This yes I think so, because DA does not realtime calculate how many space and bandwith is already used by resellers and all its users on packages creation. But most likely (easy to test) if you would give a reseller 50 MB and he would give a user unlimited disk access, and the user would put 100 MB, then after the tally it should be that neither reseller or user would be able to upload again.
However I'm also wondering as to how DA fixed this.
As for the mailing lists, that's odd, if the package says 0 lists, reseller should not be able to do that, unless 0 means unlimited, which would seem odd to me.
Well... I think you (or I) are confusing over what I classify as "allocation" based resellers and "usage" based resellers.
Allocation based resellers are governed by how much they allocate - how much total disk space and bandwidth they are allowed to give out to their accounts. If a reseller has 10GB of disk space to allocate out to their resold accounts, they could create 10 accounts each with a 1GB disk space quota, or 20 accounts each with 500MB of disk space, or some other configuration that adds up to 10GB of disk space. Once they've allocated their full 10GB of disk space, they can't create any new accounts.

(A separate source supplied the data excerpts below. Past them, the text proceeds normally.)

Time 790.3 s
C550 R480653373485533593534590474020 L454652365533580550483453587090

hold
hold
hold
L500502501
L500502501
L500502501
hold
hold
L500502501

This is in fact what happens in DirectAdmin if you try to create an account whose plan results in the reseller going over their allocation, DirectAdmin won't allow it to be created.
This negates "unlimited" in this context. If a reseller has 10GB of disk space, but they create a package with unlimited disk space - the creation happens, and how does "unlimited" add up against the 10GB reseller disk space allocation limit?
Usage based resellers are governed by how many resources their resold accounts consume collectively. This is what overselling is to me. This is tough to govern, which is why allocation based resellers are generally easier.
With a usage based reselling, a reseller with a 10GB reseller disk space allocation limit will be able to create packages and accounts with any amount of disk space. The governing system is how much disk space their resold accounts have collectively consumed. An accounts with a 10GB disk space package that is using 100MB only counts as 100MB of the reseller's 10GB disk allocation.
In this way - a usage based reseller can have access to to unlimited disk space in their package creation because it's not defined by how much disk space is allocated out, but by how much disk space is actually used.
Like I said, usage based reseller accounts are hard to govern. I'm not really asking DirectAdmin to provide a way to govern these. Most (all?) of our resellers are allocation based. For usage based resellers, I just check reseller's usage every day and determine how close they are to their resource limits.
(I used disk space in this example, but bandwidth could have been used as well)
At least this is how I've always defined these aspects. I'll admit that it would probably be tough for me to change my mindset on these since these definitions have been ingrained in me for 10-20 years. But, as always, my viewpoint doesn't necessarily reflect everyone else's viewpoint.